Irrespective of the fact that higher-order differential equations are formally reducible to systems of first-order equations, methods adapted to the actual form of the differential equation are sometimes much more effective. In this connection, linear multi-step methods have been developed which utilize higher-order derivatives, such as the Störmer method.
References
[1] | I.S. Berezin, N.P. Zhidkov, "Computing methods" , Pergamon (1973) (Translated from Russian) |
[2] | N.S. Bakhvalov, "Numerical methods: analysis, algebra, ordinary differential equations" , MIR (1977) (Translated from Russian) |
[3] | J.M. Watt (ed.) , Modern numerical methods for ordinary differential equations , Clarendon Press (1976) |
Comments
In the last set of formulas in the article the predictor is the $ 2 $- step Adams–Bashforth method and the corrector is the trapezoidal rule.
In the English literature on mathematics, the Cauchy problem, both for ordinary equations and time-dependent partial differential equations, is usually termed initial-value problem.
It seems that in [a2] stiff ordinary differential equations were first recognized as equations requiring special integration methods, that is, methods which are (more or less) unconditionally stable. The linear multi-step methods based on backward numerical differentiation formulas proposed in [a2] are still considered as one of the most efficient families of integration methods for stiff problems, particularly by the work of C.W. Gear (cf. [a6]). For non-stiff problems, however, that is not true: for such problems and within the class of linear multi-step methods, the Adams methods are still considered as the most useful ones (cf. [a8]).
As described in [a7], the method of lines can be traced back to the early work of J.L. Lagrange [a9], J. Fourier [a17] and E. Rothe [a18], and is now a powerful in attacking initial-value problems for time-dependent partial differential equations.
The original reference for Euler's method is [a5]. In spite of its simplicity and its proof behaviour as a numerical integration method, it facilitates comparisons with more complicated methods and can be used to illustrate a number of important phenomena (cf. [a8]).

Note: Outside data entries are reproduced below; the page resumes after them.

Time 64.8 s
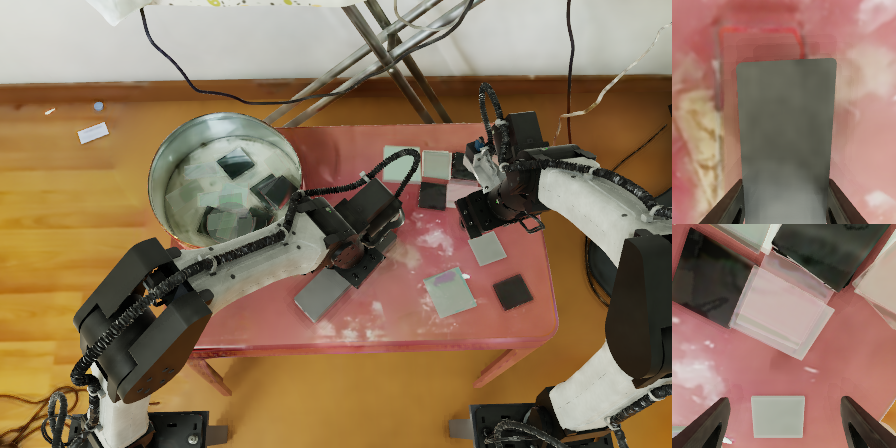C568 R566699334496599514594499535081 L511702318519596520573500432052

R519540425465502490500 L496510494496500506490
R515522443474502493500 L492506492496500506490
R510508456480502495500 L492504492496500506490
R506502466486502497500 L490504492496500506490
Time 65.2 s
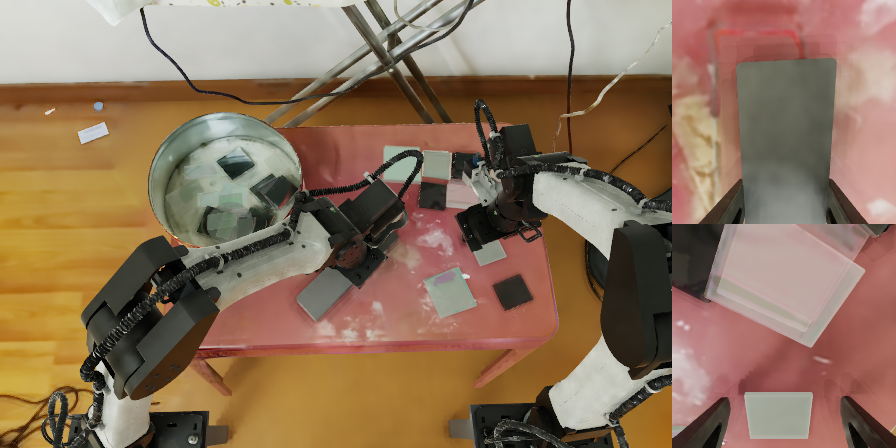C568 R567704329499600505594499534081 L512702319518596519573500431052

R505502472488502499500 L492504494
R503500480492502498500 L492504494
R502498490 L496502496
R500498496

In addition to Runge–Kutta and linear multi-step methods, Taylor series methods may be considered as a third main direction of development. These three main classes of numerical ordinary differential equations solvers have, respectively, the characteristic of using more right-hand side evaluations, more back values and more derivatives. A variety of new methods can be constructed which are combinations of methods from the three main classes. An important class of such new methods are the multi-stage multi-step methods; they carry various names such as hybrid methods (cf. [a1]), or simply multi-step Runge–Kutta methods. A second class is formed by the multi-step-multi-derivative methods, the so-called Obreshkov methods [a15].

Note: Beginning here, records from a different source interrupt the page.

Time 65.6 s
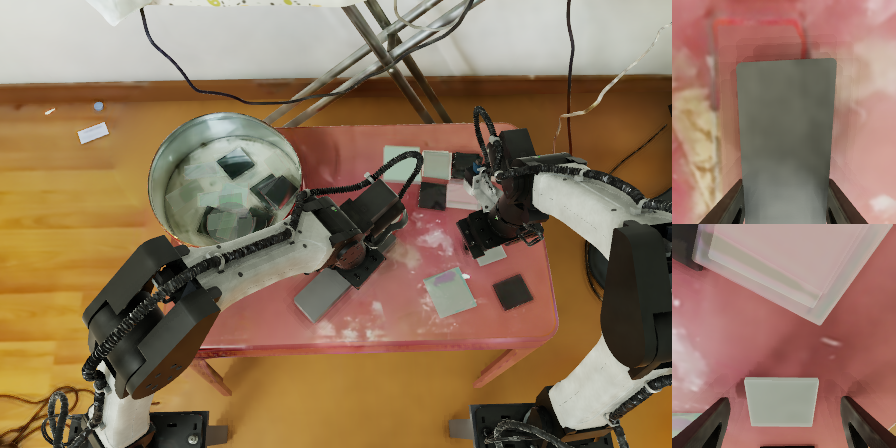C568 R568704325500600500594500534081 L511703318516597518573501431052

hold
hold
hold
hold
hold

The Kutta–Merson method [a11] belongs to the family of so-called imbedded Runge–Kutta methods. These methods provide in each step an estimate of the local error. However, since the relation between the true (global) error and the local error is generally not known, and because the local error estimate may be conservative, imbedded methods do not provide reliable information on the error of the solution, so that it is not clear how they could be used as a starting point for constructing reliable two-sided methods. Nevertheless, these methods are extremely useful because they provide a tool by which the accuracy of the calculations can be monitored during the integration process. It should be mentioned that the recently developed imbedded method of J.R. Dormand and P.J. Prince [a4] is considerably better than the Merson method (see [a7]).
The disadvantage of multi-step methods of having coefficients which depend on the step size does not necessarily mean that one must use grids of constant step length. It is quite possible to derive general expressions for the coefficients in terms of arbitrary grid point positions. However, there is a more elegant alternative which is furnished by a so-called Nordsieck method [a14]. This method stores at each grid point the information needed for the computation of the numerical solution in a form independent of the particular step length used. Since every Nordsieck method is equivalent with a linear multi-step method (see, e.g., [a7]), it can be used as a method of implementing linear multi-step methods (see [a6]).
Predictor-corrector methods are fixed-point iteration schemes solving implicit linear multi-step equations. These methods were introduced in [a12] and [a13]. Because of convergence reasons, they are not suitable for integrating stiff systems. In the case of stiff systems, one should use Newton-type iteration together with a sufficiently stable implicit ordinary differential equation method such as the implicit backward differentiation methods.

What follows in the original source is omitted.